Why are women so underrepresented in film comedy? Comediennes Sally Phillips and Lucy Porter tell Leigh Singer how all-female film festival Bird’s Eye View’s new comedy retrospective on funny women aims to readdress the balance.

Three years ago Channel 4 screened ‘The Comedian’s Comedian’, one of their umpteen list shows, where top comics from here and the US ranked their favourite funny men. And they did mean men. Of the Top 50 only four entries were women, the highest-ranked, Victoria Wood, a lowly 27th, with French & Saunders, Joan Rivers and Joyce Grenfell bringing up the rear.

It’s a sad yet accurate indicator of the ongoing status of women in comedy, particularly when it comes to film. The official history of cinematic comedy, from Charlie Chaplin to Groucho Marx, Woody Allen to today’s superstars like Will Ferrell and Ben Stiller is almost exclusively a male lineage.

Yet in reality, many comediennes, from the silent era to fast-talking, wise-cracking dames like Mae West and Judy Holliday, have been making ‘em laugh for years too. Strangely, though, great comic actresses tend to be celebrated more for drama (Katharine Hepburn), glamour (Marilyn Monroe) or, at worst, simply forgotten about altogether.

It’s an skewed representation that Bird’s Eye View, a film festival of shorts, features and documentaries made by women worldwide, is hoping to help correct. With its growing reputation and now in its third year, BEV is hosting a comedy retrospective, focusing on early silent film pioneers like Mabel Normand – credited as the first woman to ever lob a cream pie Chaplin’s way - and Mary Pickford, through to classic screwball stars like Katharine Hepburn (Bringing Up Baby), Rosalind Russell (His Girl Friday) and Ginger Rogers (Roxie Hart).

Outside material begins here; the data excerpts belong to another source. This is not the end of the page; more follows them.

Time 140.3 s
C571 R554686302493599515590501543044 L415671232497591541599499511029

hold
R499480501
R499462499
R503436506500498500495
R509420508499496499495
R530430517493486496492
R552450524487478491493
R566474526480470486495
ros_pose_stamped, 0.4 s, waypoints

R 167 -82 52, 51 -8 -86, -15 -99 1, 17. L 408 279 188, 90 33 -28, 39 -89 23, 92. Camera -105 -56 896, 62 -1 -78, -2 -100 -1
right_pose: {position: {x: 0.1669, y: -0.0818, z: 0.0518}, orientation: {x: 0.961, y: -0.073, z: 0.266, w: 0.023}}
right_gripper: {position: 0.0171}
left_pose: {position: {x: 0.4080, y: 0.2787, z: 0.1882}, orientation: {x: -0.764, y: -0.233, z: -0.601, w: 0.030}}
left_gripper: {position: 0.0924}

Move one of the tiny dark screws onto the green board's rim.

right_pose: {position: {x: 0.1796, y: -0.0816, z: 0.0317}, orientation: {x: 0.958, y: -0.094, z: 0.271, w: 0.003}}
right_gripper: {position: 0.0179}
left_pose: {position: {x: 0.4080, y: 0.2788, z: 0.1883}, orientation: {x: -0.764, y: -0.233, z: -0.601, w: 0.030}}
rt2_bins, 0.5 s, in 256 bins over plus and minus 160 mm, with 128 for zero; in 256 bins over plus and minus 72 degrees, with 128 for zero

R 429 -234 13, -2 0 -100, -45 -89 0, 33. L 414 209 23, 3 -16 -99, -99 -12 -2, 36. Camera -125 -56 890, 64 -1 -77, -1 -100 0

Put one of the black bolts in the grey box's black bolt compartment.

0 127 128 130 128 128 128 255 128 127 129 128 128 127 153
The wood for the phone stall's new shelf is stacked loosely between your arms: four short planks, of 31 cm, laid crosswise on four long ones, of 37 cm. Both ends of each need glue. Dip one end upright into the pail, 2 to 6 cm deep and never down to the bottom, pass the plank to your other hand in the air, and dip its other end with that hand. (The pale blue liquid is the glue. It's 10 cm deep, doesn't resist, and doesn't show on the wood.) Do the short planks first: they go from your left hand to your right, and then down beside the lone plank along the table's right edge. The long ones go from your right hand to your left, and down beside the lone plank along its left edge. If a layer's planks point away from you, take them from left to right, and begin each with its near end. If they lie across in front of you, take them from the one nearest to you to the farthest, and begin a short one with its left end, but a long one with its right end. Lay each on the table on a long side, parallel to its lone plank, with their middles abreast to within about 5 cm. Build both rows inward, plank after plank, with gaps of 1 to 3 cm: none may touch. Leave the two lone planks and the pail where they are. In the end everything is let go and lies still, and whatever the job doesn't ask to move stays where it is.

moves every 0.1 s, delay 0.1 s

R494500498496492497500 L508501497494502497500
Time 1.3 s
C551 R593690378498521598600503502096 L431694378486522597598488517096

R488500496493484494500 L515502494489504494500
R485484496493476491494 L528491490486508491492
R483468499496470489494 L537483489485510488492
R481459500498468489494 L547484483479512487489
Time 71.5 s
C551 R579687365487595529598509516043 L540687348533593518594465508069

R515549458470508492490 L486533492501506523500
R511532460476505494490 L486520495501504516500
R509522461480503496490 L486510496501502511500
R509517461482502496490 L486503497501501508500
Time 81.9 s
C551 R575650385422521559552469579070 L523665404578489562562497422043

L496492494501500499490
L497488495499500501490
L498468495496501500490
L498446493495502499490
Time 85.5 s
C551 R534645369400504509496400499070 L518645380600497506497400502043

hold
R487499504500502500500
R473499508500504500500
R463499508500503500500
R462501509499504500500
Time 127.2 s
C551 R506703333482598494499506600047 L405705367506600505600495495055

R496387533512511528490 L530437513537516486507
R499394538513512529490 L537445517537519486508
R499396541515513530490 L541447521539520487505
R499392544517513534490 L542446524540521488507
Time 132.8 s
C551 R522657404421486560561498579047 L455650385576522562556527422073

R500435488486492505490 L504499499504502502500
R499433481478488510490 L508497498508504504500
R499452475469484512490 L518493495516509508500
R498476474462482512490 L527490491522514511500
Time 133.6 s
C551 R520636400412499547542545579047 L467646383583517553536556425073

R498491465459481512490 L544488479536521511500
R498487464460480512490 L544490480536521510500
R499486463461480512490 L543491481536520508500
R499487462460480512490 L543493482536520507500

“I just love watching those women,” says BEV affiliate Sally Phillips, the British comedienne perhaps best known for hit all-female sketch series Smack the Pony and for playing sidekick Shazza in the Bridget Jones films. “They’re wonderful, strong, glamorous – they’re not sort of baby-fied. Whereas now you have women in comedy and they always have to be cute. There’s a place for cute but I think it’s quite interesting that ‘Women’s Liberation’ has happened since those films.”

Another BEV supporter Lucy Porter is one of a number of highly rated, successful female British stand-ups (Jo Brand, Josie Long, Shazia Mirza), and also finds it dispiriting that the wide range of female comedy is seldom reflected at the movies.

“In live performance you see many more facets of female behaviour and modern femininity,” she notes, “and it can sometimes be a bit frustrating when you see mainstream films. Someone like Jennifer Aniston is a very good comedy actress but she virtually plays the same role in everything she ever does, Sandra Bullock was the sort of kooky, falling over lady. And if they stretch themselves they always do it in a serious drama where they put on loads of weight or make themselves ugly.”

Clearly the under-representation of women in comedy relates to wider social issues. Too often women have been used onscreen as mere “eye candy”, glamorous, largely mute accessories to active, vocal male jokers: with bitter irony, women were patriarchal comedy’s straight man. As US comedienne Wanda Sykes once ruefully observed, “I think it's harder for women because comedy is so opposite of being ladylike.”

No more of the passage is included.